Hasegawa-Sasaki H, Ohno K
Biochim Biophys Acta. 1980 Feb 22;617(2):205-17.
Acyl-CoA:1-acyl-sn-glycero-3-phosphocholine acyltransferase (EC 2.3.1.23) was extracted from rat liver microsomes with an aqueous dispersion of 1-acyl-sn-glycero-3-phosphocholine, a substrate of the enzyme, and purified up to 30-fold. The procedure includes removal of unrelevant proteins and lipids by washings of microsomes with a buffer of high ionic strength and with buffers containing detergents, extraction of the enzyme with an aqueous dispersion of 1-acyl-sn-glycero-3-phosphocholine, and chromatography by gel filtration. The acyltransferase was eluted from a Ultrogel AcA 34 column at a position with a Kav of 0.122; an elution position of a protein with a molecular weight of 225 000. The partially purified enzyme was active over a wide range of pH with an optimum at around pH 8. Depending on the acyl donors, different rates of the reaction were obtained by the preparation. The order was: arachidonoyl-CoA greater than linoleoyl-CoA = oleoyl-CoA greater than palmitoyl-CoA. The enzyme preparation acylated 1-acyl-sn-glycero-3-phosphocholine, 1-acyl-sn-glycero-3-phospho-ethanolamine and 1-acyl-sn-glycero-3-phosphoinositol but not acylated 2-acyl-sn-glycero-3-phosphocholine, 1-acyl-sn-glycerol 3-phosphate or diacylglycerol. Some sulfhydryl-binding reagents inactivated the enzyme.

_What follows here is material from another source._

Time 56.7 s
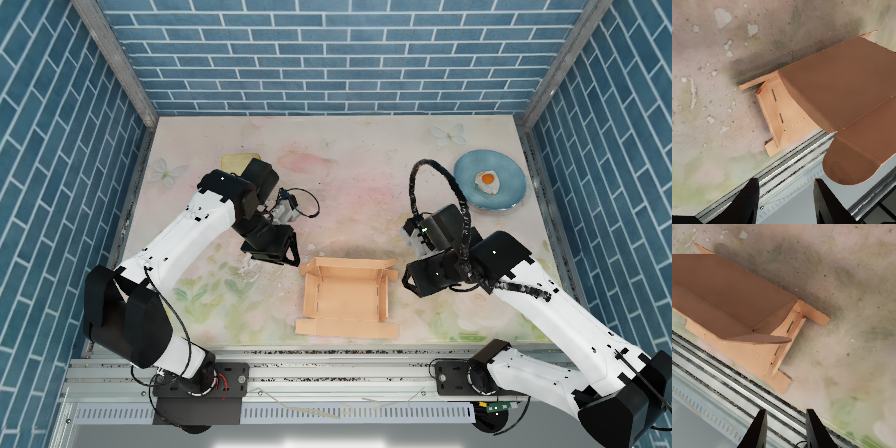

酰基辅酶A:1-酰基-sn-甘油-3-磷酸胆碱酰基转移酶(EC 2.3.1.23)用该酶的底物1-酰基-sn-甘油-3-磷酸胆碱的水分散液从大鼠肝脏微粒体中提取,并纯化了30倍。该步骤包括用高离子强度缓冲液和含去污剂的缓冲液洗涤微粒体以去除无关蛋白质和脂质,用1-酰基-sn-甘油-3-磷酸胆碱的水分散液提取酶,以及通过凝胶过滤进行色谱分析。酰基转移酶从Ultrogel AcA 34柱上以Kav为0.122的位置洗脱;这是分子量为225000的蛋白质的洗脱位置。部分纯化的酶在很宽的pH范围内都有活性,最适pH约为8。根据酰基供体的不同,该制剂获得了不同的反应速率。顺序为:花生四烯酰辅酶A>亚油酰辅酶A = 油酰辅酶A>棕榈酰辅酶A。该酶制剂可使1-酰基-sn-甘油-3-磷酸胆碱、1-酰基-sn-甘油-3-磷酸乙醇胺和1-酰基-sn-甘油-3-磷酸肌醇酰化,但不能使2-酰基-sn-甘油-3-磷酸胆碱、1-酰基-sn-甘油3-磷酸或二酰基甘油酰化。一些巯基结合试剂可使该酶失活。